For my regular GlobeBlog readers, I do believe an apology is in order: This Post has arrived to you two weeks late, and although I advised a couple of weeks ago that I was going to be spending an extra week completing research on this week's topic, my commitment is to have a new and interesting topic about how we humans work together (see the GlobeBlog's initial Post) every Monday morning.
By way of explanation, the 70-hour work weeks have hit me again, and it looks like I cannot avoid them until at least the end of March. In the future, during these types of cycles (because, I know I will always experience them from time to time), I will be offering up Guest Collections, where I provide a series of interesting Blog Posts around a certain topic or author.
So, without any further delay, let's talk about Servant Leadership, a topic that I became very interested in, but admittedly I hadn't heard much about it until the last few weeks.
In her Harvard Business Review Article on Servant Leadership, Carol A. Walker moves the discussion about Servant Leadership ahead by noting that new managers and leaders who are stepping into these types of roles for the first time would do well to develop "a clear philosophy" of how they will lead. As Ms. Walker says, this "...can provide a firm foundation from which to operate." Ms.
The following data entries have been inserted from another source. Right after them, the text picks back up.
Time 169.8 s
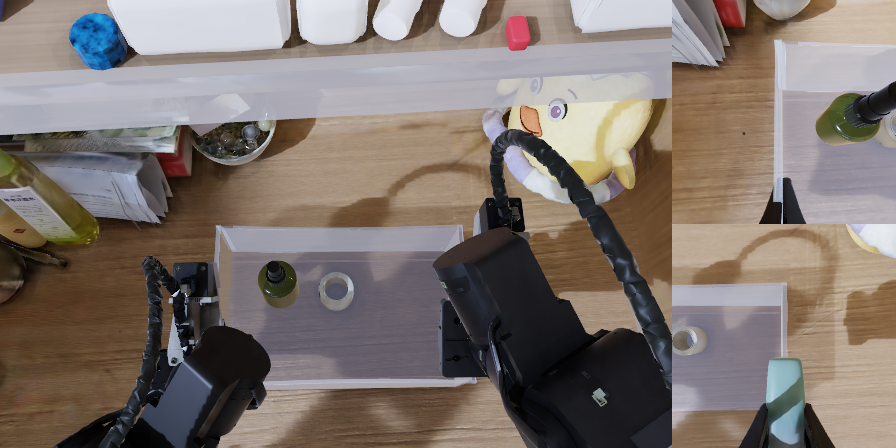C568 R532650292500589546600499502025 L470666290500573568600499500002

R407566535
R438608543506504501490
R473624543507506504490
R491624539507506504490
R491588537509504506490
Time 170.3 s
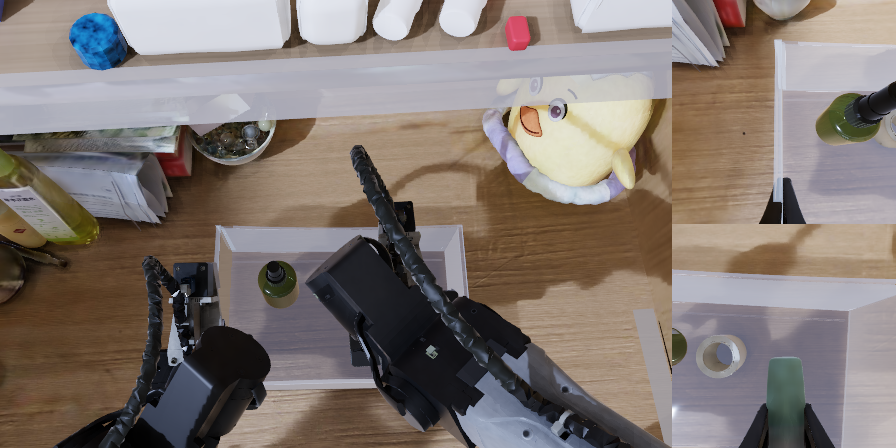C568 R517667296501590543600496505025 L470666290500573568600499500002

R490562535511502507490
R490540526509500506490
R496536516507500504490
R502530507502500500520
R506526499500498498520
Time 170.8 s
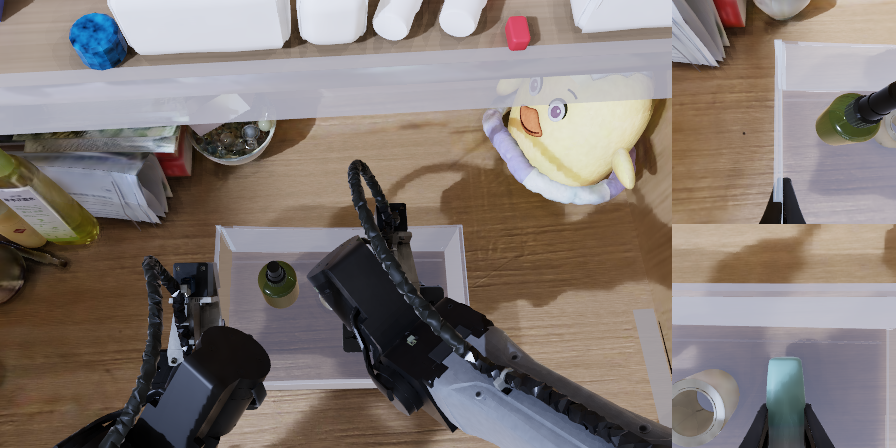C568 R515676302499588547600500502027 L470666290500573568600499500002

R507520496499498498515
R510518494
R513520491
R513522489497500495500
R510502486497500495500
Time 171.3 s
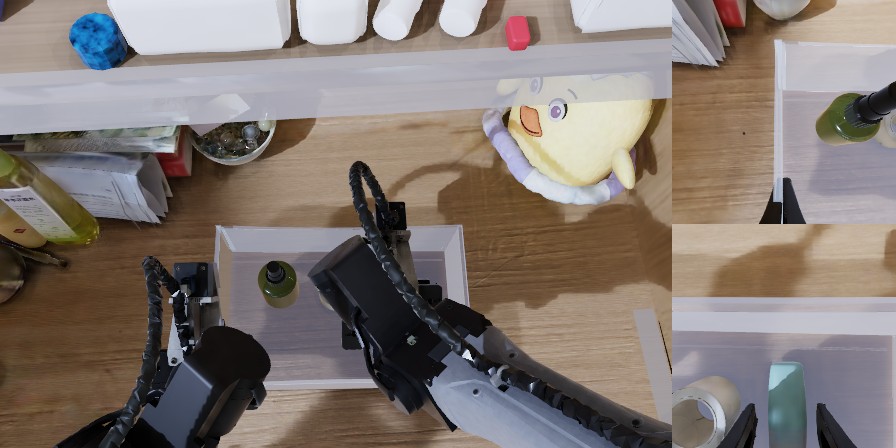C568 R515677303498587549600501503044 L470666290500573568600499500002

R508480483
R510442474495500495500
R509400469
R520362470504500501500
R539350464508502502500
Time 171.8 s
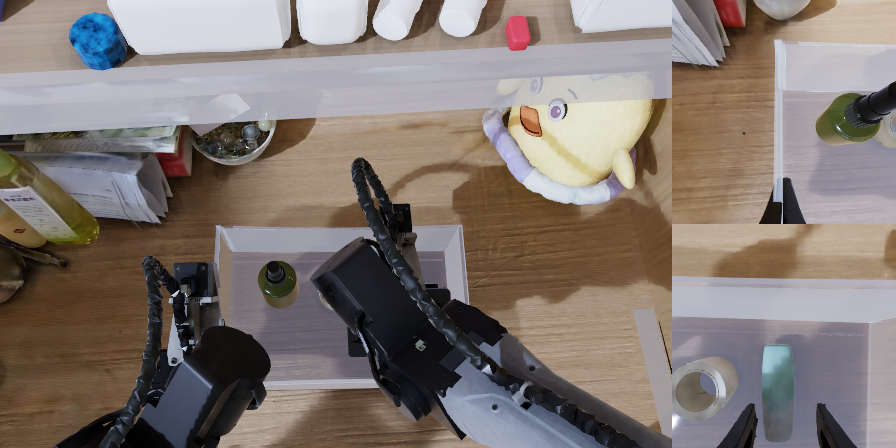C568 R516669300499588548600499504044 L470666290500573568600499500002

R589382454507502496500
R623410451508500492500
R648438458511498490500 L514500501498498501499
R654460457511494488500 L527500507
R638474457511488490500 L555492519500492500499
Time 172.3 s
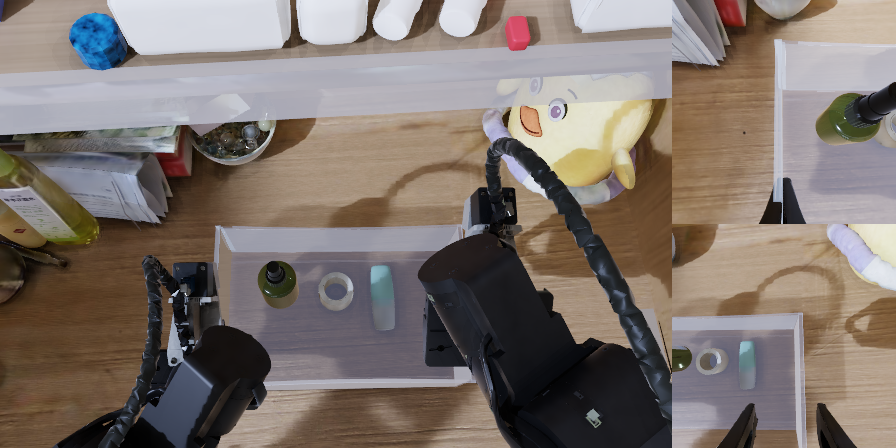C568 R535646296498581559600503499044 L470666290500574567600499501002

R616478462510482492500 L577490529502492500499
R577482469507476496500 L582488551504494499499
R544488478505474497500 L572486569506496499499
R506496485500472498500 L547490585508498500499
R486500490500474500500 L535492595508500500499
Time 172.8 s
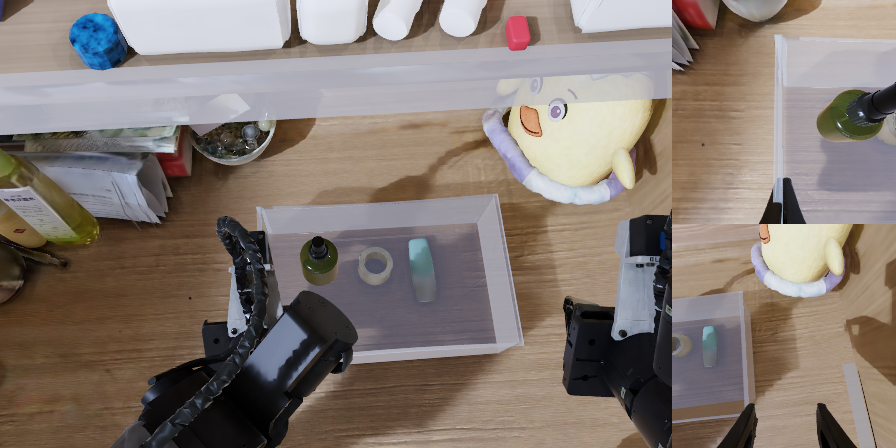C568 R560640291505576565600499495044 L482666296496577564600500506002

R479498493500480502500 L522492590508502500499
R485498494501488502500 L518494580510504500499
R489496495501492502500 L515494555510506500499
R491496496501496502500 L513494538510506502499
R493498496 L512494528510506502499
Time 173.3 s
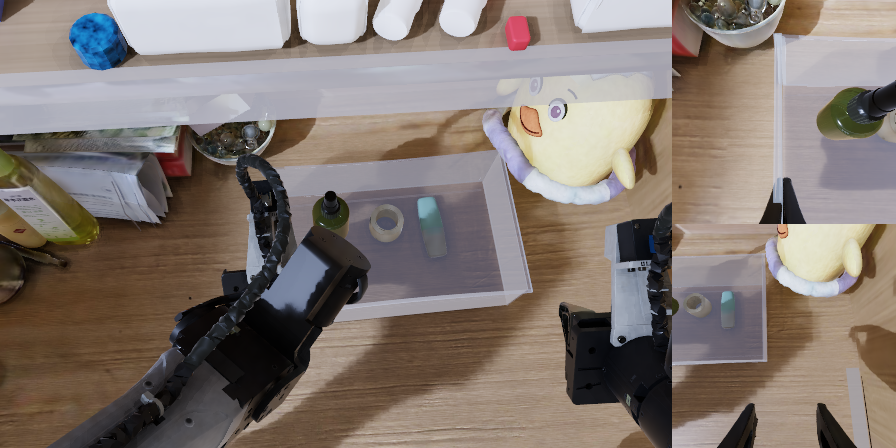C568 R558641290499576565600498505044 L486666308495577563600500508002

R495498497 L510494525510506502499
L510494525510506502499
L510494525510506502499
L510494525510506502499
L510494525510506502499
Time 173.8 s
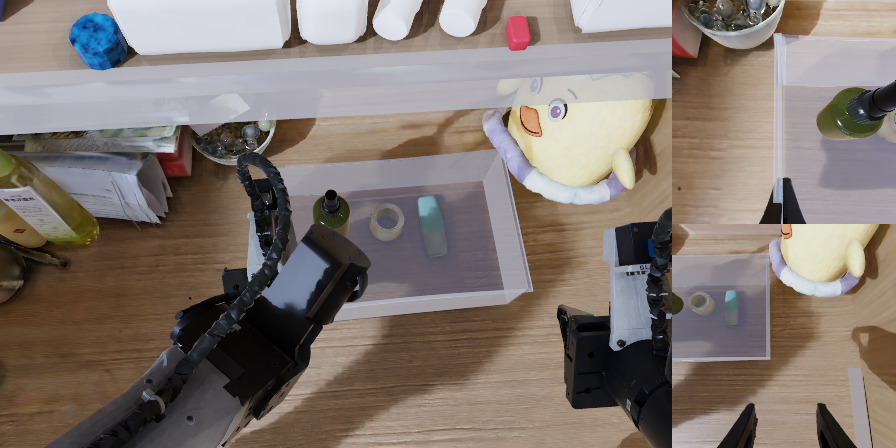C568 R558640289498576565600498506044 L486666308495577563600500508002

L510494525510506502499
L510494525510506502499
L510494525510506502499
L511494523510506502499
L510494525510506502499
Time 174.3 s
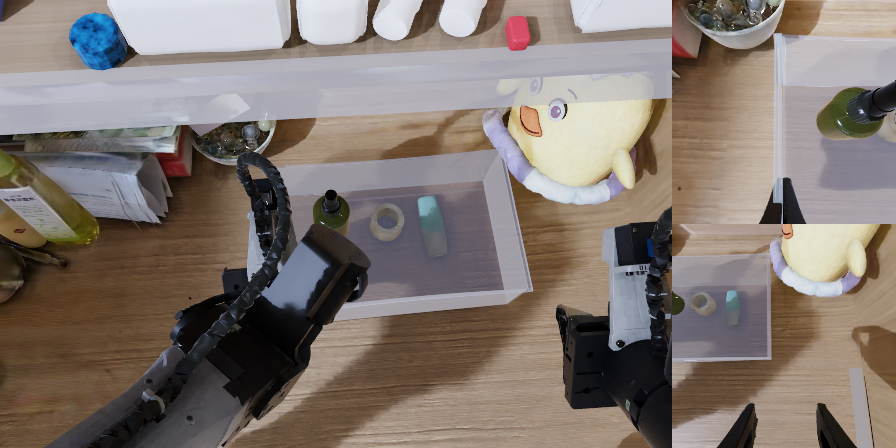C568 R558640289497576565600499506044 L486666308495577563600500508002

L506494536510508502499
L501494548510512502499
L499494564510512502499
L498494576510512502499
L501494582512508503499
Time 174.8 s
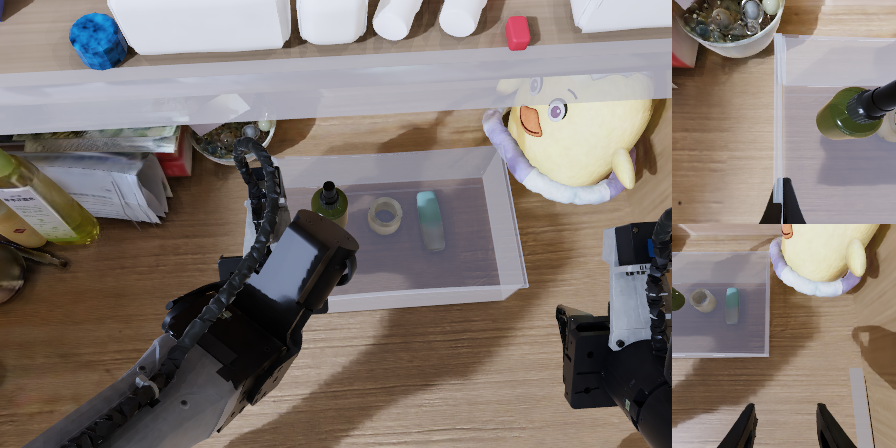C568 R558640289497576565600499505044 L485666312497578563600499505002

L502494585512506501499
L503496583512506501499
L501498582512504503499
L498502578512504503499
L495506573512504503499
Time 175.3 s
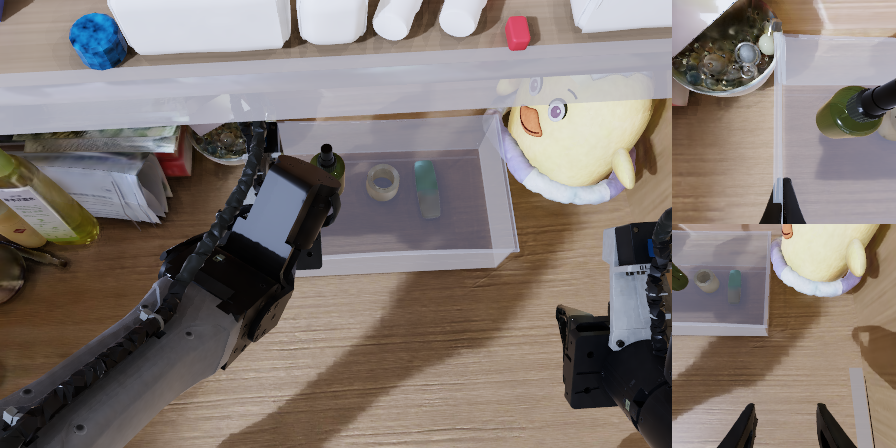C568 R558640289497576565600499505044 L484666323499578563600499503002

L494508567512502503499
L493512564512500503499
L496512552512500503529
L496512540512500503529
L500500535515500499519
Walker puts this into context by reminding us that:
With respect to your career, a philosophy is simply a cohesive way of thinking about your role. Very few people take the time to establish one. Most managers live in a reactive mode, responding to issues based on gut feelings, past experiences, and examples set by others. The success or failure of this approach is often determined by your temperament (some people are naturally more gifted managers than others) and the caliber of your role models—two factors largely out of your control.
Can anyone give me an "Amen"?
So how can this idea of Servant Leadership really help us? Robert Greenleaf first documented the concept more than four decades ago, but it is a concept that has been around for at lot longer. From an organizational management perspective, the concept means that, as Ms. Walker succinctly puts it:
When you have a servant mentality, it’s not about you. Removing self-interest and personal glory from your motivation on the job is the single most important thing you can do to inspire trust. When you focus first on the success of your organization and your team, it comes through clearly. You ask more questions, listen more carefully, and actively value others’ needs and contributions. The result is more thoughtful, balanced decisions. People who become known for inclusiveness and smart decisions tend to develop influence far more consistently than those who believe they have all the answers.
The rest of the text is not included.